Dateline: 23 May 2006

Twice a year, spring and fall, always on a Saturday, from 10:00 to 3:00, my town has a “dump day.” Town residents can bring their non-household refuse to the town barn and toss it into one of the many enormous dumpsters that are there for the occasion. Folks can get rid of their junk at no cost. Non-household refuse is stuff like old lawnmowers, appliances, televisions, vacuum cleaners, exercise equipment, plastic toys, furniture, and so forth.

Dump day is an event that my boys and I always go to. We do this for several reasons. One reason is that I’m an elected member of my town board and I feel like I have a responsibility to make a show. A few years ago, when we first initiated dump day (as a service to town residents, and an attempt to help clean the town up a bit) we board members would take turns working the five hours, directing folks where to dump their stuff and helping them with the task. Now that dump day has grown in popularity, we pay the three town employees overtime to be there for the whole time. Even still, I feel I should show up and help a little. But that’s not the only reason we go to dump day.

We also go to dump our own junk. I’ll store unburnable items (made of plastic and metal) out of sight behind my shop and haul them out for dump day. But that’s not the main reason why we go to dump day.

The main reason—the biggest reason— we go to dump day, the reason my boys await the day with great anticipation, is that we get to pick over what everyone else throws out. And sometimes we find good stuff!

For example, a couple years ago, one of my neighbors pulled in with a pickup full of scrap and I instantly noticed a long length of thick copper cable. I told him the copper was worth money but he said he just wanted to get rid of it. So I told my son, Robert, that he could have it and to haul it over to our trailer. Later, I showed him how to slice the insulation off with a utility knife. Then we made a trip to the scrap yard and sold it for $89. That was a nice chunk of change for a 13-year-old boy, and it was a real learning experience.
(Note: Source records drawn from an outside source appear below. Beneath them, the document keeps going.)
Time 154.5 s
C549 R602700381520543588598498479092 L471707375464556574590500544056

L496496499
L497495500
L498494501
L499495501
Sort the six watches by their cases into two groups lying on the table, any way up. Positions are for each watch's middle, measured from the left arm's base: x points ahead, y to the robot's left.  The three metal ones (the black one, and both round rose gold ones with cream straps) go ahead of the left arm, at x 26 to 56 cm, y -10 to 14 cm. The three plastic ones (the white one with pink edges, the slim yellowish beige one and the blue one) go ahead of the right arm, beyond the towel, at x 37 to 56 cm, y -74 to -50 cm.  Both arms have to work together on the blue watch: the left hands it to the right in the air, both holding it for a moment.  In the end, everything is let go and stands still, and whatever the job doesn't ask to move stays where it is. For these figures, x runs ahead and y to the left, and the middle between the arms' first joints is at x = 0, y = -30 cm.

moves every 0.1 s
Copper prices have more than doubled since then and Robert has accumulated a copper stash out behind my shop. He has learned that scrap copper is out there and it’s worth money and if you keep an eye out for it, you’ll find it. And a little bit at a time, here and there, adds up to a lot after awhile. It’s like a savings account.

My boys have salvaged old bikes and snow sleds and so much other stuff I can’t remember it all. I’ve made some good finds too. One of my best was an expensive waterproof canvass truck tarp—the kind used to cover a load of hay on a flatbed tractor trailer. Mice had eaten some small holes in one section but the rest of the cover was like new. I brought it home and cut it into manageable sections of useful tarp. I’ve used it to cover firewood and chicken tractors and I think those tarps will last forever—unlike those cheap woven plastic ones I used to buy.

Last Saturday was dump day and, as usual, we were there lookin’ for great finds. Robert got himself a Poulan chainsaw that works. When we got home he wanted to cut a tree down. I pointed out a 6” diameter maple that we could do without. He cut it down, trimmed the branches off and cut it into firewood lengths. James split the chunks in half with his axe. Then they piled the branches on our burn pile and stacked the wood on our woodpile.

Now Robert and James want to go into the firewood business. Robert asked me if I would pay him $30 a cord for the firewood. I told him we don’t have the trees to spare (it’s times like this I wish I had that wooded land I dream of owning one day). But when we buy the old Moravia Grange Hall, there are some trees in the small bit of woodland there that can be cut for firewood. So I told him he will have plenty of opportunity to put his “new” chainsaw to use.

James figured he hit the “mother lode” when he hauled out a big coil of wire with black insulation on it. I thought he did too. But, upon closer inspection, we discovered it was underground phone wire and the wires were very small. So we left it there. But I wish we hadn’t done that because I’ve bought underground phone wire and it is expensive stuff. It was a perfectly fine big roll and I probably could have sold it to someone.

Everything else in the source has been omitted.